12. Return (output, provenance).
6.2 Embedding
Caller: client.embed({ sourceRef, content, modelPreference })
│
▼
1. Safety: basic classification.
2. Budget check.
3. Model select (per-tenant default embedding model).
4. Generate vector.
5. Store in embeddings table (tenant partition).
6. Emit ai.embedding.created.v1.
7. Return (vector, id, provenance).
6.3 RAG Similarity Search
Caller: client.knn({ vector, sourceKind, filters, k })
│
▼
1. Tenant filter mandatory.
2. pgvector HNSW query within tenant partition.
3. Return matches with (score, sourceRef).
6.4 Prompt Publishing
Admin: publishPromptVersion(promptId, newVersion)
│
▼
1. Validate template syntax + schemas.
2. Run eval set (ai-gateway owns eval harness).
3. If pass: mark 'active'; deprecate prior active.
4. Emit ai.prompt.version_published.v1.
5. Optional: canary rollout (M4+).
6.5 Budget Exhaustion
Incoming request → budget check → exceeded
│
▼
Refuse with ai.refused.budget.
Emit ai.budget.exhausted.v1.
Notify tenant admin.
On reset (daily/monthly boundary), clear + resume.
7. Structured completions — authoring.coauthor.* (EPIC-AIT-001)
Authoring calls POST /api/v1/ai/structured with input.kind set to one of the co-author kinds below. Local / test environments use StubStructuredLlmAdapter, which returns deterministic JSON matching the caller’s outputSchema (no live LLM).
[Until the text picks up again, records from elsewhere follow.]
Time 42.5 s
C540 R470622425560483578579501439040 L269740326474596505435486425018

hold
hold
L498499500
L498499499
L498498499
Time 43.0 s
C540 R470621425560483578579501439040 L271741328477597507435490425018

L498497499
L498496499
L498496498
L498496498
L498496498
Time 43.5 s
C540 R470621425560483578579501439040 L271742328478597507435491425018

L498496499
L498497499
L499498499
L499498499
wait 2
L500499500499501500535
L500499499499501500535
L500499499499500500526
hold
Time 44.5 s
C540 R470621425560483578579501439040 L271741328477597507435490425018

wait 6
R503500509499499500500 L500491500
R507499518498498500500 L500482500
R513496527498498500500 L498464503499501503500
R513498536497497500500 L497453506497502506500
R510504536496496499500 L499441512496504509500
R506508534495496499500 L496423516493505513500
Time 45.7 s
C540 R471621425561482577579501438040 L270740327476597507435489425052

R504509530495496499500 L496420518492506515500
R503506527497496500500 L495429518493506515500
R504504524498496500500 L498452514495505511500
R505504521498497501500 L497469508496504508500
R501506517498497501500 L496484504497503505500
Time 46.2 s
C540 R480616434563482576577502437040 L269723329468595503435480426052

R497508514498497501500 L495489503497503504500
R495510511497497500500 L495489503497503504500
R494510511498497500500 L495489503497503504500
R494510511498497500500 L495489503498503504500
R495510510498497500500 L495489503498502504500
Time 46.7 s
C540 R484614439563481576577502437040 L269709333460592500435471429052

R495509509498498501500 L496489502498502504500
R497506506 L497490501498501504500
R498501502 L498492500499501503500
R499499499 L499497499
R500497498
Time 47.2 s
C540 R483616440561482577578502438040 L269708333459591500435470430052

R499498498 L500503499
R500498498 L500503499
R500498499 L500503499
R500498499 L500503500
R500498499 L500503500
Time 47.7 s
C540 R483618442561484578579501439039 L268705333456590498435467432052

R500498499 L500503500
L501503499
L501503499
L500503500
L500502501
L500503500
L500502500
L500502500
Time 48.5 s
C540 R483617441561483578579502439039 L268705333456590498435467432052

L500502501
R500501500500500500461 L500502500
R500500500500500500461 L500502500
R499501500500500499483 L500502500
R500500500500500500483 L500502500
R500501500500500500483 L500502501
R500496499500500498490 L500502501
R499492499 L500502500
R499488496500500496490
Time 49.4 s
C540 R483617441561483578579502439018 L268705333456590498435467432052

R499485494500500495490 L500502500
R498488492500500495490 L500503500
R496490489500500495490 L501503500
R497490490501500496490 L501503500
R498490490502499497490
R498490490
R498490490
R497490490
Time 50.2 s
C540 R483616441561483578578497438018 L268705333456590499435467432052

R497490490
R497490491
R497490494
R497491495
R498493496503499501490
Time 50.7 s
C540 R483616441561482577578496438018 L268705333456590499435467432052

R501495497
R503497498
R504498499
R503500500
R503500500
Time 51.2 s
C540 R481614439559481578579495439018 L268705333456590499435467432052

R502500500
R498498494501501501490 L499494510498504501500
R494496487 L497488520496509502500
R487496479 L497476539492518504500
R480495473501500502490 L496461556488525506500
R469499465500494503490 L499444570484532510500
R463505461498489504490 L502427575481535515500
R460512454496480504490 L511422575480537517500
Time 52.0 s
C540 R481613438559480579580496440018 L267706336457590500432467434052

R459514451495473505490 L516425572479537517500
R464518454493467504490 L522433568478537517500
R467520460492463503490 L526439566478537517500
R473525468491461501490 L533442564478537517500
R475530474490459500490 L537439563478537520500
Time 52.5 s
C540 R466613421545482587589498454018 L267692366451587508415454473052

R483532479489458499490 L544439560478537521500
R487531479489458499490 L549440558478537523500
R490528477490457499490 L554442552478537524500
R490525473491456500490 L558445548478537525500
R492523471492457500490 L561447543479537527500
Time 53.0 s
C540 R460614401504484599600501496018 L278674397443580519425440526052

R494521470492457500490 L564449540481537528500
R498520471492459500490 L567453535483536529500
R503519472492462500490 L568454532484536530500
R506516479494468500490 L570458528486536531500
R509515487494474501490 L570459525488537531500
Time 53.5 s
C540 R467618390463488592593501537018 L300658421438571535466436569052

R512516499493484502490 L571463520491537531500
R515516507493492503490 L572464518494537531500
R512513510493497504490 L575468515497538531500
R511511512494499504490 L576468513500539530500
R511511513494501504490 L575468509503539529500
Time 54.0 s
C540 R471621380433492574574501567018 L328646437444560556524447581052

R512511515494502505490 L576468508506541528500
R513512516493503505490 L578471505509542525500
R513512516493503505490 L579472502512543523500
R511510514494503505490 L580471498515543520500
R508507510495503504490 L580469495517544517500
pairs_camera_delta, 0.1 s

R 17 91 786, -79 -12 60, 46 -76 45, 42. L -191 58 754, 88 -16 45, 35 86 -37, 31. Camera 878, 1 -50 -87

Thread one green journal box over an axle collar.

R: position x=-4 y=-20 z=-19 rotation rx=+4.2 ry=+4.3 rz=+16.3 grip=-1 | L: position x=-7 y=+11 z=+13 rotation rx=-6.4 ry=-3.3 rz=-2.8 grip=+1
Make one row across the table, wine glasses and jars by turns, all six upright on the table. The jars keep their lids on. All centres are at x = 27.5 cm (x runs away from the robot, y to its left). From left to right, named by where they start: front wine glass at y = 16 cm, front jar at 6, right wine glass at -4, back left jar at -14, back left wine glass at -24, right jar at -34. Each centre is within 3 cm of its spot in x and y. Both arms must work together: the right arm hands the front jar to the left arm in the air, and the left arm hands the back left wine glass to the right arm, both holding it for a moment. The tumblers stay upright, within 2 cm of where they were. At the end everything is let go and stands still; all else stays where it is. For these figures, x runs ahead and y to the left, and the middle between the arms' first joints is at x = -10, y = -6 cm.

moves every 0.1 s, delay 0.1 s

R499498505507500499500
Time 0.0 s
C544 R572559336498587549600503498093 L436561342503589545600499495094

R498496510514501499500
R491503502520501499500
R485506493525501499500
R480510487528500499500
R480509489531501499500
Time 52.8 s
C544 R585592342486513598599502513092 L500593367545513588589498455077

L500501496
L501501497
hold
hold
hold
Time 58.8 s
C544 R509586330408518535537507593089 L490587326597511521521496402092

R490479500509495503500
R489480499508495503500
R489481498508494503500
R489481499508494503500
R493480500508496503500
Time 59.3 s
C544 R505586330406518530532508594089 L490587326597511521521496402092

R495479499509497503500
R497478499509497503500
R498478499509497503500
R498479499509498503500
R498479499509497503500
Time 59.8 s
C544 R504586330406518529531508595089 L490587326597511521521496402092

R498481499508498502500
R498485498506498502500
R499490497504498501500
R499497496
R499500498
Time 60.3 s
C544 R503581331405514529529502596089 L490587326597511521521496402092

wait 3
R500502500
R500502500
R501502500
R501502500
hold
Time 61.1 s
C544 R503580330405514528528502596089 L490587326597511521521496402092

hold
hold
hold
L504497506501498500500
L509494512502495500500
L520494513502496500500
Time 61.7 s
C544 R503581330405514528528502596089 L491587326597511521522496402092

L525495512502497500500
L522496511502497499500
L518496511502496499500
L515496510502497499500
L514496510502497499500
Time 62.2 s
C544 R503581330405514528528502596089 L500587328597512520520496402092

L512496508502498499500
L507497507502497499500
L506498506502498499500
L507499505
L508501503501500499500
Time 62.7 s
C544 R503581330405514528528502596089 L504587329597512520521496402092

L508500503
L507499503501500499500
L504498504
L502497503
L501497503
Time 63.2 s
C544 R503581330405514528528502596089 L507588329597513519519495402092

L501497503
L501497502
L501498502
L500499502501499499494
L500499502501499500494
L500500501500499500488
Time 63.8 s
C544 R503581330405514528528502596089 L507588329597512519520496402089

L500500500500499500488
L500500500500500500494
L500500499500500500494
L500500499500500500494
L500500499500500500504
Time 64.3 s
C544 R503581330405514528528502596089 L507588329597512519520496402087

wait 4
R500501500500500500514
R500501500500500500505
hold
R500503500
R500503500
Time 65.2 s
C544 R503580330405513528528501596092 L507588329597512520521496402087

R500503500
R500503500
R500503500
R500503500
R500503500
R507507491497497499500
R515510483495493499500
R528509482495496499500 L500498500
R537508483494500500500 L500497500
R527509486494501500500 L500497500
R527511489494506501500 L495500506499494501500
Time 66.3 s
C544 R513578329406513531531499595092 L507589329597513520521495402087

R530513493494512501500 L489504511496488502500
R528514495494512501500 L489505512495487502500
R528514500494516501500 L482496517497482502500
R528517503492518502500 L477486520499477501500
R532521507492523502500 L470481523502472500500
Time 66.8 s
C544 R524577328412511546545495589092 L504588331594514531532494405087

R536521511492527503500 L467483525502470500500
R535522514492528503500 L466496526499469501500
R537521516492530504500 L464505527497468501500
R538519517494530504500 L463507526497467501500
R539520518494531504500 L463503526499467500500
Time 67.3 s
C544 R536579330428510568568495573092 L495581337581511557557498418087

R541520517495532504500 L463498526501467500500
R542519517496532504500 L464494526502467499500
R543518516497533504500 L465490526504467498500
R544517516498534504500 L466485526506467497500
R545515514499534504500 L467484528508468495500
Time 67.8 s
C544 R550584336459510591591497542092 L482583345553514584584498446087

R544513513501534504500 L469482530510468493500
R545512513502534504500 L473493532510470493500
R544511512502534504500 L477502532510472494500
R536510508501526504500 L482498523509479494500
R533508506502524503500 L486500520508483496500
Production uses the provider pipeline + schema validation.
input.kind | Purpose |
|---|---|
authoring.coauthor.lesson_blocks | Intent → markdown blocks |
authoring.coauthor.pdf_sections | PDF ingest stub → section markdown |
authoring.coauthor.translate | Locale variants |
authoring.coauthor.rewrite | Tone / audience rewrite |
authoring.coauthor.metadata | Title, description, objectives |
authoring.coauthor.narrate | Transcript + placeholder asset id |
authoring.coauthor.image | Alt text + placeholder asset id |
authoring.coauthor.quiz_bank | Quiz proposal (assessment persistence separate) |
authoring.coauthor.scenario | Branching scenario graph proposal |
Note: Adding a new kind requires updating the stub adapter (or real router), authoring DraftAiCoauthorService, and (when applicable) EVENT_SCHEMAS / API contracts in the documentation repo.